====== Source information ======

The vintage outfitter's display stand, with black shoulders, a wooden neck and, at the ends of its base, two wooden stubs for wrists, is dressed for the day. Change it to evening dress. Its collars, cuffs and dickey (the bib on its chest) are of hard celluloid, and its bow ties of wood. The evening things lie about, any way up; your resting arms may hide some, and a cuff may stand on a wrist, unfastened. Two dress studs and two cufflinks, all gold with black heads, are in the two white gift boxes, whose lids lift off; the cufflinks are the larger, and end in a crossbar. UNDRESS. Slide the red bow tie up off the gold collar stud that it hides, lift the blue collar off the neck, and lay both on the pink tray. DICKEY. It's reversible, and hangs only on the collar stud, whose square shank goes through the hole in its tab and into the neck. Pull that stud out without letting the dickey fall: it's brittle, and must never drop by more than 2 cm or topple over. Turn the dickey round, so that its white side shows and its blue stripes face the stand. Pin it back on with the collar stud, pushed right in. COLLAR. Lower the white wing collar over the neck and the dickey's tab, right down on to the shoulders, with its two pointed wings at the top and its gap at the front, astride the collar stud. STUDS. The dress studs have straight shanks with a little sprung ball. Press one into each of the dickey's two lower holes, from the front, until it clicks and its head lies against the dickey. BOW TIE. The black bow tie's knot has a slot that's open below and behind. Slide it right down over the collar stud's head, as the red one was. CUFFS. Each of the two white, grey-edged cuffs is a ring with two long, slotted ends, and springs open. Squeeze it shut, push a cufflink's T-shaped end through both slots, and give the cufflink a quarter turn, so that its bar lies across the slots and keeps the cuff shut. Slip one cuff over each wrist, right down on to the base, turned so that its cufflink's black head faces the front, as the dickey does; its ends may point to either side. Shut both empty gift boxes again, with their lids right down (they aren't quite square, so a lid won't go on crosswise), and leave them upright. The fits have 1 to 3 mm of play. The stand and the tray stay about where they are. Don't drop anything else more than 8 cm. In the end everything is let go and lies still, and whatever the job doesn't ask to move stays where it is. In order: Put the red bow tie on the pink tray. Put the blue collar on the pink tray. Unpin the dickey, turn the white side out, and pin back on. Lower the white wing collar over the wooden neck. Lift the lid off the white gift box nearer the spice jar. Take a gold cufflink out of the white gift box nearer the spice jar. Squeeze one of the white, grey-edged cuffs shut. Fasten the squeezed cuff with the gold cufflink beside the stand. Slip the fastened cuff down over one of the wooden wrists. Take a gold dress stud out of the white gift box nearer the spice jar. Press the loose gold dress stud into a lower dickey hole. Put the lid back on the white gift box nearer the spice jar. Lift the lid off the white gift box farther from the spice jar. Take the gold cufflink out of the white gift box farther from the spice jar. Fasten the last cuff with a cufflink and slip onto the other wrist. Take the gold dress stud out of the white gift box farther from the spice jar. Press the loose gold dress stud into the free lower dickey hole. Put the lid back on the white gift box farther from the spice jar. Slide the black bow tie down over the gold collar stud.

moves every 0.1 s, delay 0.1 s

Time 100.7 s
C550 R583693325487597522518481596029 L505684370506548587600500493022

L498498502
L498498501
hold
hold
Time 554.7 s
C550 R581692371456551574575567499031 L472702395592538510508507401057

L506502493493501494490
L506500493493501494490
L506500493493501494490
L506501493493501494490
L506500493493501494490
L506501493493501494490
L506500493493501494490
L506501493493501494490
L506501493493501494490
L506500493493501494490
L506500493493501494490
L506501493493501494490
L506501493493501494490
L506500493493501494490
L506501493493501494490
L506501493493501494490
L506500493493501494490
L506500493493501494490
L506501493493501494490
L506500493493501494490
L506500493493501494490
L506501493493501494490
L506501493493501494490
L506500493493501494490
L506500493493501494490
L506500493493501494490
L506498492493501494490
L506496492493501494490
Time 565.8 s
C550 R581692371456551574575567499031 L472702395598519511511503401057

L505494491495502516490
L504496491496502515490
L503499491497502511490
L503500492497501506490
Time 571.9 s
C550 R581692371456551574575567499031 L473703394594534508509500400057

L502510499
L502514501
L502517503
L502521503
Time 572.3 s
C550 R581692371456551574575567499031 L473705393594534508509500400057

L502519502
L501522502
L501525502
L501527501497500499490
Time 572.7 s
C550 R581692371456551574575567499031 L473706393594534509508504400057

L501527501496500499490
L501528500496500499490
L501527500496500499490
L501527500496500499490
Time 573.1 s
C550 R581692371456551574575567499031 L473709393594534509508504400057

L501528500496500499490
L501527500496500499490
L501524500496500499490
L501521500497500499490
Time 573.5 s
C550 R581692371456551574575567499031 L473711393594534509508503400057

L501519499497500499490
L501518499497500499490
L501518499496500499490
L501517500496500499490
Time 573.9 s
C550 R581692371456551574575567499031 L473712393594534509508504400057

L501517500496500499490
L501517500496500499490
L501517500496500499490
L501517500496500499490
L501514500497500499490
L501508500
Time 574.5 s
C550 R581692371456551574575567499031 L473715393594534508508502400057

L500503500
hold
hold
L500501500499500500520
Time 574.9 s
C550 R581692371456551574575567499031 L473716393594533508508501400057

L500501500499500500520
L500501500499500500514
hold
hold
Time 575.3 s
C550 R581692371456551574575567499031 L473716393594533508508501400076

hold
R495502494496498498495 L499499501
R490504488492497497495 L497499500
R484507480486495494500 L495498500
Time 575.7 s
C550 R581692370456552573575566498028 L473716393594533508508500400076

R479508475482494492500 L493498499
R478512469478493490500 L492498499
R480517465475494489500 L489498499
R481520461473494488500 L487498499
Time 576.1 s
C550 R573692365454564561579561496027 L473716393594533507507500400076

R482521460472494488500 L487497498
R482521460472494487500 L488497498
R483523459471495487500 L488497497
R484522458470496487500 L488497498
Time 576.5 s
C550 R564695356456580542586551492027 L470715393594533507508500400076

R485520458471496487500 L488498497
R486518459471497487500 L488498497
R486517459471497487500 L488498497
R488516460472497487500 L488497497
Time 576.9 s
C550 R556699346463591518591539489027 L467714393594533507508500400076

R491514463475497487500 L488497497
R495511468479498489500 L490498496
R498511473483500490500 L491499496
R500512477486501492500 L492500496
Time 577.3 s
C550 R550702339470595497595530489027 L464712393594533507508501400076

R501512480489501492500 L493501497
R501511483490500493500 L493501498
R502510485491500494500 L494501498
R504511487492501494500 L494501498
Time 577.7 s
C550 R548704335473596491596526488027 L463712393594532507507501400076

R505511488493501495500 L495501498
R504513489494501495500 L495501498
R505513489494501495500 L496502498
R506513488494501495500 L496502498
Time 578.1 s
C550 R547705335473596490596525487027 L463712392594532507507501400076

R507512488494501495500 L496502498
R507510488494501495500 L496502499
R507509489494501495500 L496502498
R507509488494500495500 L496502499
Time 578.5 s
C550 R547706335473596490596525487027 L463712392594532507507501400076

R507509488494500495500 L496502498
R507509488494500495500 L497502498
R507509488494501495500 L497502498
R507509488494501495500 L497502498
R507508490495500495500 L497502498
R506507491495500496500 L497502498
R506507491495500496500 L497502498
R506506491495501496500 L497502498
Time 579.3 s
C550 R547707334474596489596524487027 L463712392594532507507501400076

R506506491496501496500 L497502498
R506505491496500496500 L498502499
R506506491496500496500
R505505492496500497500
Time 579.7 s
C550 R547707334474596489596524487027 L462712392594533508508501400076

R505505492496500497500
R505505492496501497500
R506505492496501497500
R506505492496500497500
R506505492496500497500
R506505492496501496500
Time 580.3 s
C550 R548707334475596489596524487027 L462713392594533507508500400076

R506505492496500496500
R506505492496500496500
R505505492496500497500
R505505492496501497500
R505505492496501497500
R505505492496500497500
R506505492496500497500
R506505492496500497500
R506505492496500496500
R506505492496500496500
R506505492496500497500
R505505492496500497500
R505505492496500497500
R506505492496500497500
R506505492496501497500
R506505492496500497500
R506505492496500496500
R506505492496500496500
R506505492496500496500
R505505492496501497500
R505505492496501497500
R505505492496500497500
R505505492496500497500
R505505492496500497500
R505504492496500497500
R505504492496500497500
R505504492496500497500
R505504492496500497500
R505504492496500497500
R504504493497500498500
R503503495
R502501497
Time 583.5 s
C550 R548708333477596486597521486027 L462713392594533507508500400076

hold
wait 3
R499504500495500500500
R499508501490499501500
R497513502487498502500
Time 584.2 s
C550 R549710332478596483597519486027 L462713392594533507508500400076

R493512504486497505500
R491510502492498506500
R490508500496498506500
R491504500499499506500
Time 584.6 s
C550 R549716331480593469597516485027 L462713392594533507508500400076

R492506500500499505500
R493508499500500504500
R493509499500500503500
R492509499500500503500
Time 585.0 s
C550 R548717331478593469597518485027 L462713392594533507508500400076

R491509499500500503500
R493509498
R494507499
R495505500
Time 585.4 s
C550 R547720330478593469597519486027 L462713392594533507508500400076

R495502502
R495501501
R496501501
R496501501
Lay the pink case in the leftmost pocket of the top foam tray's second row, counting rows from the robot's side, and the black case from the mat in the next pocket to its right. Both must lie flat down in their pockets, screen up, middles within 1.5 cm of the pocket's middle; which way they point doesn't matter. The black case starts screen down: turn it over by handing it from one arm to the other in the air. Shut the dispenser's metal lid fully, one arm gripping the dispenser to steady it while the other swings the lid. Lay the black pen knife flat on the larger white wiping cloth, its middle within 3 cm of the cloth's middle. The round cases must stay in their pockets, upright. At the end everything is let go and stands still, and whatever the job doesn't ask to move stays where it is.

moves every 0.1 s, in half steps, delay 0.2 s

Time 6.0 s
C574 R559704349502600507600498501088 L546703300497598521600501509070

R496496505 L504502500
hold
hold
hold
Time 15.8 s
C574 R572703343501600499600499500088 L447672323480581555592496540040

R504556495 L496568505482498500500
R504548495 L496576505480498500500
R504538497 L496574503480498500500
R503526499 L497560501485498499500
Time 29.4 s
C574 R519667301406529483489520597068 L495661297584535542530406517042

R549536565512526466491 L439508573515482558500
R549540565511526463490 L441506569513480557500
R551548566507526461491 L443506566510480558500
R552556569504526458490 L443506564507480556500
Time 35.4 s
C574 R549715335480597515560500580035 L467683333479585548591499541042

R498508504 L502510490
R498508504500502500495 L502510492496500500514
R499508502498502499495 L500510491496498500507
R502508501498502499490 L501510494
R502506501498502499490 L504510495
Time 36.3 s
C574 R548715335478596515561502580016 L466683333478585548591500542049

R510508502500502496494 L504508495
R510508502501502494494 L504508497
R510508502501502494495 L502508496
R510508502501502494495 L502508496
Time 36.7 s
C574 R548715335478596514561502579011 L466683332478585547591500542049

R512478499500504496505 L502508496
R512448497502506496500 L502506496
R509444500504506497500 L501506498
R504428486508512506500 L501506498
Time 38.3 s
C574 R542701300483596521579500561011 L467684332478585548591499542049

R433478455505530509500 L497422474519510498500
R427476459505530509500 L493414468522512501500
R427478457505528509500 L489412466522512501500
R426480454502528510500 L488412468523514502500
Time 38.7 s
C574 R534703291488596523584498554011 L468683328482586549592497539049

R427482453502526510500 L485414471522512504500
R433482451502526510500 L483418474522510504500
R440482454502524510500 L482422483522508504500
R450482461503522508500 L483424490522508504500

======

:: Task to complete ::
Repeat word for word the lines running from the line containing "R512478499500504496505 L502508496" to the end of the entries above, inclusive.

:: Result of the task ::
R512478499500504496505 L502508496
R512448497502506496500 L502506496
R509444500504506497500 L501506498
R504428486508512506500 L501506498
Time 38.3 s
C574 R542701300483596521579500561011 L467684332478585548591499542049

R433478455505530509500 L497422474519510498500
R427476459505530509500 L493414468522512501500
R427478457505528509500 L489412466522512501500
R426480454502528510500 L488412468523514502500
Time 38.7 s
C574 R534703291488596523584498554011 L468683328482586549592497539049

R427482453502526510500 L485414471522512504500
R433482451502526510500 L483418474522510504500
R440482454502524510500 L482422483522508504500
R450482461503522508500 L483424490522508504500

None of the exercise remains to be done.